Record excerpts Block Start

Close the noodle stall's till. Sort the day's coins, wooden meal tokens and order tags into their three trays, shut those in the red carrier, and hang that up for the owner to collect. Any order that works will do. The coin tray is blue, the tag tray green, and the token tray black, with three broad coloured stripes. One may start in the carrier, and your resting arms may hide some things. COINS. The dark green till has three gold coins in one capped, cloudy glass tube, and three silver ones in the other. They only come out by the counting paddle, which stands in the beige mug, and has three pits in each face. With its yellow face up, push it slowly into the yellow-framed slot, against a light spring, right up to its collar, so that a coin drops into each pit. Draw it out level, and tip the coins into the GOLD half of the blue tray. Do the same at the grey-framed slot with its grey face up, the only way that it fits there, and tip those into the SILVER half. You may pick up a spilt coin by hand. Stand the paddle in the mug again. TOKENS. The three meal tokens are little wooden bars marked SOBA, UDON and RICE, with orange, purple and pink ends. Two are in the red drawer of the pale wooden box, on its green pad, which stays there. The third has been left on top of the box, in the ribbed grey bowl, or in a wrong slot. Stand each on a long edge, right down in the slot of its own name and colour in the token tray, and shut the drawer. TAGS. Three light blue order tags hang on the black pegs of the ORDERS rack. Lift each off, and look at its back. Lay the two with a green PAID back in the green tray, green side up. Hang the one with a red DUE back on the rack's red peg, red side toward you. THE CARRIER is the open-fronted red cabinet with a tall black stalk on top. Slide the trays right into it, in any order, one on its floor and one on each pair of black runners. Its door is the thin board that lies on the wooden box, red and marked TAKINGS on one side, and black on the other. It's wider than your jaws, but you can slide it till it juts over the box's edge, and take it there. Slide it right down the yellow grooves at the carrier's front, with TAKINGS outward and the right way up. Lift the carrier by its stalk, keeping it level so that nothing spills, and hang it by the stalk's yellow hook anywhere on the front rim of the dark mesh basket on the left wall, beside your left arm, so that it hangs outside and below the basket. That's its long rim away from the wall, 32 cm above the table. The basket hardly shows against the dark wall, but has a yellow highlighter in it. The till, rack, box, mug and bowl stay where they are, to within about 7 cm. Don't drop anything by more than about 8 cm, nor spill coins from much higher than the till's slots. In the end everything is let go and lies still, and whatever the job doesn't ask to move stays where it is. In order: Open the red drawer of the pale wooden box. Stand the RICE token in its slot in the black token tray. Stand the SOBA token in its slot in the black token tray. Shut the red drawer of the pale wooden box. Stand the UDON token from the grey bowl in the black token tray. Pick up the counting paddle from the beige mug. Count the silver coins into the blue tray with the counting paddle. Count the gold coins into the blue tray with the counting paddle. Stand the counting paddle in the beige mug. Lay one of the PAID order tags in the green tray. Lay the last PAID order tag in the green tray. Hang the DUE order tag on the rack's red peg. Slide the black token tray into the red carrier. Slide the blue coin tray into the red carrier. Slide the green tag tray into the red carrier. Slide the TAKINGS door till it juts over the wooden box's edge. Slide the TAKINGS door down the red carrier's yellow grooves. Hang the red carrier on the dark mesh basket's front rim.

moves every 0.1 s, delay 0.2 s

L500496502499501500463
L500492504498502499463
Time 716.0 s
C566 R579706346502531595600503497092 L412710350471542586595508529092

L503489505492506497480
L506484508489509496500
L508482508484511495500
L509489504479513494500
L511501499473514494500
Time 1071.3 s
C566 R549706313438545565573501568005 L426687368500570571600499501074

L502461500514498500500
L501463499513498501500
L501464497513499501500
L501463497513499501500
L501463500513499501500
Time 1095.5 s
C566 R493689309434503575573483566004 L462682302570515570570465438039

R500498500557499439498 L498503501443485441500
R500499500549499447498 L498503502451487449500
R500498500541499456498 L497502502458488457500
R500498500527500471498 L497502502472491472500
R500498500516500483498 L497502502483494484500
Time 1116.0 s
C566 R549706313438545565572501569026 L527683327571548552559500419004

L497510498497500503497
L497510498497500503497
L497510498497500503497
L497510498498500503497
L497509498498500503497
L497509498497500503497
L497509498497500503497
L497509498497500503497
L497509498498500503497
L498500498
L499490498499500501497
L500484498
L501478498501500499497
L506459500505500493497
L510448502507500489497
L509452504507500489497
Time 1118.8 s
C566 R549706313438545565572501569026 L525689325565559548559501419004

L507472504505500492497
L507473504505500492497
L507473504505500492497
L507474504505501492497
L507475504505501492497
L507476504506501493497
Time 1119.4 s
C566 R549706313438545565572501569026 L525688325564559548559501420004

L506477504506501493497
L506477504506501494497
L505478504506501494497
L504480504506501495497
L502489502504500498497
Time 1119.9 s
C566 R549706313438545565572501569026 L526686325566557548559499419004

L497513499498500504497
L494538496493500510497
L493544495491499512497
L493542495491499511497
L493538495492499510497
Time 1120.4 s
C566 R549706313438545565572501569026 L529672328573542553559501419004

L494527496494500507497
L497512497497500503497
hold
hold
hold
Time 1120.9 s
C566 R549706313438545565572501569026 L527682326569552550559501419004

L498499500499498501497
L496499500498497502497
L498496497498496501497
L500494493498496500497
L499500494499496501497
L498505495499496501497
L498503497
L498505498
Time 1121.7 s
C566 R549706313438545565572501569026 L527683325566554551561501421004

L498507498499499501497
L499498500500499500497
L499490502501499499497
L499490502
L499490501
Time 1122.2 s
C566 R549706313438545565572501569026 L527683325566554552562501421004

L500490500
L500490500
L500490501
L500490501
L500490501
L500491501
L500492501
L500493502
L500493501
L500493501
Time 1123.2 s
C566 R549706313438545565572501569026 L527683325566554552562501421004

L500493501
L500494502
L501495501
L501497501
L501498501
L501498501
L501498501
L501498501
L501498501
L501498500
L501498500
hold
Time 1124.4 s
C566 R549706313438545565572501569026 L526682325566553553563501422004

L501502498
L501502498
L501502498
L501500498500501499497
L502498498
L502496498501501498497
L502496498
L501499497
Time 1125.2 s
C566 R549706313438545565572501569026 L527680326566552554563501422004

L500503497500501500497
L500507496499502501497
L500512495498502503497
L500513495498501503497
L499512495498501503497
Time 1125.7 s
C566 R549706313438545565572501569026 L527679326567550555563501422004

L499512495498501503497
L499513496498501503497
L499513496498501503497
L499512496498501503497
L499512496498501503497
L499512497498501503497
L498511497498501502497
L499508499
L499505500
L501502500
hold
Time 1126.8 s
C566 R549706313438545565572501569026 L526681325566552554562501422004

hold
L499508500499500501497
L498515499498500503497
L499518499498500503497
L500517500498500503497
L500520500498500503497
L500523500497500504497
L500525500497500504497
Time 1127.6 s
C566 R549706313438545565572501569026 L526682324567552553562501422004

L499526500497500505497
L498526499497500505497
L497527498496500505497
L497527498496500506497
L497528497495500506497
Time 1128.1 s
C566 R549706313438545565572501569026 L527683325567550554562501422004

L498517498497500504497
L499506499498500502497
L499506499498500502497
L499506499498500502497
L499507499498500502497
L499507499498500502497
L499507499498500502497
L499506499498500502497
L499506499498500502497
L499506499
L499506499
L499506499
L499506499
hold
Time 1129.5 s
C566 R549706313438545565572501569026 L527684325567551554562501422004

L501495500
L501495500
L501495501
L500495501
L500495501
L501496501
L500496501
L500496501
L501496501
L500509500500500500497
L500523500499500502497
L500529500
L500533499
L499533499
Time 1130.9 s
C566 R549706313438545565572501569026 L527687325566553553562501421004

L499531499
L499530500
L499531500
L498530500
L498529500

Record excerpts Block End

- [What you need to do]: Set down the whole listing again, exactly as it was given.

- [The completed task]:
Close the noodle stall's till. Sort the day's coins, wooden meal tokens and order tags into their three trays, shut those in the red carrier, and hang that up for the owner to collect. Any order that works will do. The coin tray is blue, the tag tray green, and the token tray black, with three broad coloured stripes. One may start in the carrier, and your resting arms may hide some things. COINS. The dark green till has three gold coins in one capped, cloudy glass tube, and three silver ones in the other. They only come out by the counting paddle, which stands in the beige mug, and has three pits in each face. With its yellow face up, push it slowly into the yellow-framed slot, against a light spring, right up to its collar, so that a coin drops into each pit. Draw it out level, and tip the coins into the GOLD half of the blue tray. Do the same at the grey-framed slot with its grey face up, the only way that it fits there, and tip those into the SILVER half. You may pick up a spilt coin by hand. Stand the paddle in the mug again. TOKENS. The three meal tokens are little wooden bars marked SOBA, UDON and RICE, with orange, purple and pink ends. Two are in the red drawer of the pale wooden box, on its green pad, which stays there. The third has been left on top of the box, in the ribbed grey bowl, or in a wrong slot. Stand each on a long edge, right down in the slot of its own name and colour in the token tray, and shut the drawer. TAGS. Three light blue order tags hang on the black pegs of the ORDERS rack. Lift each off, and look at its back. Lay the two with a green PAID back in the green tray, green side up. Hang the one with a red DUE back on the rack's red peg, red side toward you. THE CARRIER is the open-fronted red cabinet with a tall black stalk on top. Slide the trays right into it, in any order, one on its floor and one on each pair of black runners. Its door is the thin board that lies on the wooden box, red and marked TAKINGS on one side, and black on the other. It's wider than your jaws, but you can slide it till it juts over the box's edge, and take it there. Slide it right down the yellow grooves at the carrier's front, with TAKINGS outward and the right way up. Lift the carrier by its stalk, keeping it level so that nothing spills, and hang it by the stalk's yellow hook anywhere on the front rim of the dark mesh basket on the left wall, beside your left arm, so that it hangs outside and below the basket. That's its long rim away from the wall, 32 cm above the table. The basket hardly shows against the dark wall, but has a yellow highlighter in it. The till, rack, box, mug and bowl stay where they are, to within about 7 cm. Don't drop anything by more than about 8 cm, nor spill coins from much higher than the till's slots. In the end everything is let go and lies still, and whatever the job doesn't ask to move stays where it is. In order: Open the red drawer of the pale wooden box. Stand the RICE token in its slot in the black token tray. Stand the SOBA token in its slot in the black token tray. Shut the red drawer of the pale wooden box. Stand the UDON token from the grey bowl in the black token tray. Pick up the counting paddle from the beige mug. Count the silver coins into the blue tray with the counting paddle. Count the gold coins into the blue tray with the counting paddle. Stand the counting paddle in the beige mug. Lay one of the PAID order tags in the green tray. Lay the last PAID order tag in the green tray. Hang the DUE order tag on the rack's red peg. Slide the black token tray into the red carrier. Slide the blue coin tray into the red carrier. Slide the green tag tray into the red carrier. Slide the TAKINGS door till it juts over the wooden box's edge. Slide the TAKINGS door down the red carrier's yellow grooves. Hang the red carrier on the dark mesh basket's front rim.

moves every 0.1 s, delay 0.2 s

L500496502499501500463
L500492504498502499463
Time 716.0 s
C566 R579706346502531595600503497092 L412710350471542586595508529092

L503489505492506497480
L506484508489509496500
L508482508484511495500
L509489504479513494500
L511501499473514494500
Time 1071.3 s
C566 R549706313438545565573501568005 L426687368500570571600499501074

L502461500514498500500
L501463499513498501500
L501464497513499501500
L501463497513499501500
L501463500513499501500
Time 1095.5 s
C566 R493689309434503575573483566004 L462682302570515570570465438039

R500498500557499439498 L498503501443485441500
R500499500549499447498 L498503502451487449500
R500498500541499456498 L497502502458488457500
R500498500527500471498 L497502502472491472500
R500498500516500483498 L497502502483494484500
Time 1116.0 s
C566 R549706313438545565572501569026 L527683327571548552559500419004

L497510498497500503497
L497510498497500503497
L497510498497500503497
L497510498498500503497
L497509498498500503497
L497509498497500503497
L497509498497500503497
L497509498497500503497
L497509498498500503497
L498500498
L499490498499500501497
L500484498
L501478498501500499497
L506459500505500493497
L510448502507500489497
L509452504507500489497
Time 1118.8 s
C566 R549706313438545565572501569026 L525689325565559548559501419004

L507472504505500492497
L507473504505500492497
L507473504505500492497
L507474504505501492497
L507475504505501492497
L507476504506501493497
Time 1119.4 s
C566 R549706313438545565572501569026 L525688325564559548559501420004

L506477504506501493497
L506477504506501494497
L505478504506501494497
L504480504506501495497
L502489502504500498497
Time 1119.9 s
C566 R549706313438545565572501569026 L526686325566557548559499419004

L497513499498500504497
L494538496493500510497
L493544495491499512497
L493542495491499511497
L493538495492499510497
Time 1120.4 s
C566 R549706313438545565572501569026 L529672328573542553559501419004

L494527496494500507497
L497512497497500503497
hold
hold
hold
Time 1120.9 s
C566 R549706313438545565572501569026 L527682326569552550559501419004

L498499500499498501497
L496499500498497502497
L498496497498496501497
L500494493498496500497
L499500494499496501497
L498505495499496501497
L498503497
L498505498
Time 1121.7 s
C566 R549706313438545565572501569026 L527683325566554551561501421004

L498507498499499501497
L499498500500499500497
L499490502501499499497
L499490502
L499490501
Time 1122.2 s
C566 R549706313438545565572501569026 L527683325566554552562501421004

L500490500
L500490500
L500490501
L500490501
L500490501
L500491501
L500492501
L500493502
L500493501
L500493501
Time 1123.2 s
C566 R549706313438545565572501569026 L527683325566554552562501421004

L500493501
L500494502
L501495501
L501497501
L501498501
L501498501
L501498501
L501498501
L501498501
L501498500
L501498500
hold
Time 1124.4 s
C566 R549706313438545565572501569026 L526682325566553553563501422004

L501502498
L501502498
L501502498
L501500498500501499497
L502498498
L502496498501501498497
L502496498
L501499497
Time 1125.2 s
C566 R549706313438545565572501569026 L527680326566552554563501422004

L500503497500501500497
L500507496499502501497
L500512495498502503497
L500513495498501503497
L499512495498501503497
Time 1125.7 s
C566 R549706313438545565572501569026 L527679326567550555563501422004

L499512495498501503497
L499513496498501503497
L499513496498501503497
L499512496498501503497
L499512496498501503497
L499512497498501503497
L498511497498501502497
L499508499
L499505500
L501502500
hold
Time 1126.8 s
C566 R549706313438545565572501569026 L526681325566552554562501422004

hold
L499508500499500501497
L498515499498500503497
L499518499498500503497
L500517500498500503497
L500520500498500503497
L500523500497500504497
L500525500497500504497
Time 1127.6 s
C566 R549706313438545565572501569026 L526682324567552553562501422004

L499526500497500505497
L498526499497500505497
L497527498496500505497
L497527498496500506497
L497528497495500506497
Time 1128.1 s
C566 R549706313438545565572501569026 L527683325567550554562501422004

L498517498497500504497
L499506499498500502497
L499506499498500502497
L499506499498500502497
L499507499498500502497
L499507499498500502497
L499507499498500502497
L499506499498500502497
L499506499498500502497
L499506499
L499506499
L499506499
L499506499
hold
Time 1129.5 s
C566 R549706313438545565572501569026 L527684325567551554562501422004

L501495500
L501495500
L501495501
L500495501
L500495501
L501496501
L500496501
L500496501
L501496501
L500509500500500500497
L500523500499500502497
L500529500
L500533499
L499533499
Time 1130.9 s
C566 R549706313438545565572501569026 L527687325566553553562501421004

L499531499
L499530500
L499531500
L498530500
L498529500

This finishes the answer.